Thu, 26 Nov 2009
From:
By Lilian Karunungan
Coal and palm oil exporters’ profit margins may narrow should the rupiah rise another 4 percent to 9,000 per dollar, and the costs of fuel and rice keep climbing, industry groups said.

Seven of 17 analysts in a Bloomberg News survey predict more gains in the currency, Asia’s best performer this year, to 9,000 or stronger against the dollar by the end of 2010. The median estimate is 9,200, compared with 9,398 on Wednesday. Indonesia is the world’s biggest producer of palm oil and the largest exporter of power-station coal.

The currency rising to 9,000 “is a critical level,” Bob Kamandanu, chairman of the Indonesian Coal Producers Association (APBI), said in an interview in Jakarta on Friday. “It’s too strong.”

The country’s exports, which account for 24 percent of gross domestic product, fell 19.9 percent in September from a year earlier after dropping 15.4 percent the previous month, government data showed on Nov. 2.

The rupiah has risen 15 percent this year, nearly double the pace of the South Korean won.
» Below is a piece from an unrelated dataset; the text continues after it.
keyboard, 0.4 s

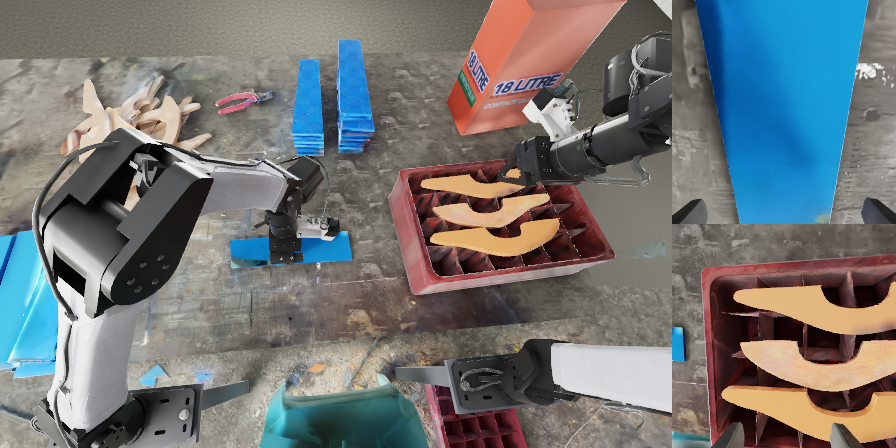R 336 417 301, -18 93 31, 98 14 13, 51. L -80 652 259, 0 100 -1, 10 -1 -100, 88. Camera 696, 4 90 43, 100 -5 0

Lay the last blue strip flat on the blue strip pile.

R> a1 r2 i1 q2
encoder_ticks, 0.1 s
On Oct. 15 it hit 9,280, its strongest level since September 2008, and last traded at 9,000 in July 2007.

Overseas investors poured funds into domestic stocks and bonds this year to benefit from the fastest growth in Southeast Asia, driven by domestic consumption. The Jakarta Composite Index has soared 82 percent as funds based abroad purchased $951 million more local shares than they sold, according to stock exchange data.
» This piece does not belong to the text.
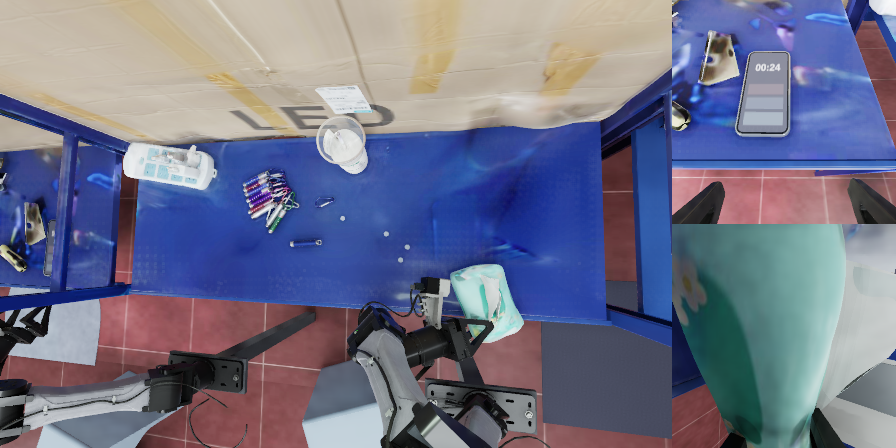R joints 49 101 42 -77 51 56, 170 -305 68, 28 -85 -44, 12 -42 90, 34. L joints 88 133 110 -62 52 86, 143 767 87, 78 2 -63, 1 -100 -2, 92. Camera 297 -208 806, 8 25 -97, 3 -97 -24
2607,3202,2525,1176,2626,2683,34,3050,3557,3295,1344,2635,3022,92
A rate of “9,000 would be dangerous for our exporters,” Fadhil Hasan, executive director of the Indonesian Palm Oil Producers Association (Gapki), said. “It’s going to hurt them.”

Coal producers’ earnings are also being hit by increased fuel prices, which account for 30 percent of costs, Bob said.

Oil on the New York Mercantile Exchange has risen 70 percent this year and traded at $76.47 per barrel on Wednesday trading in Asia. An oil price above $80 “would kill our operations,” Bob said.

Gapki’s 378 growers and producers also have to grapple with rising prices of food to feed their workers, said Steaven Halim, second secretary at the association.

The wholesale price of rice was at Rp 5,550 per kilo on Wednesday, up from Rp 5,400 a year ago, according to PT Food Station Tjipinang Jaya, the country’s biggest market for the grain.

Rice production may be affected by dry weather caused by El Nino, which warms the Pacific Ocean, which can prolong the dry season in parts of Asia.

If the rupiah rises to 9,000, “that may be a problem at the farms,” Steaven said. “In nominal terms, the farmers will have decreasing income, while they are paying more for the staple food.”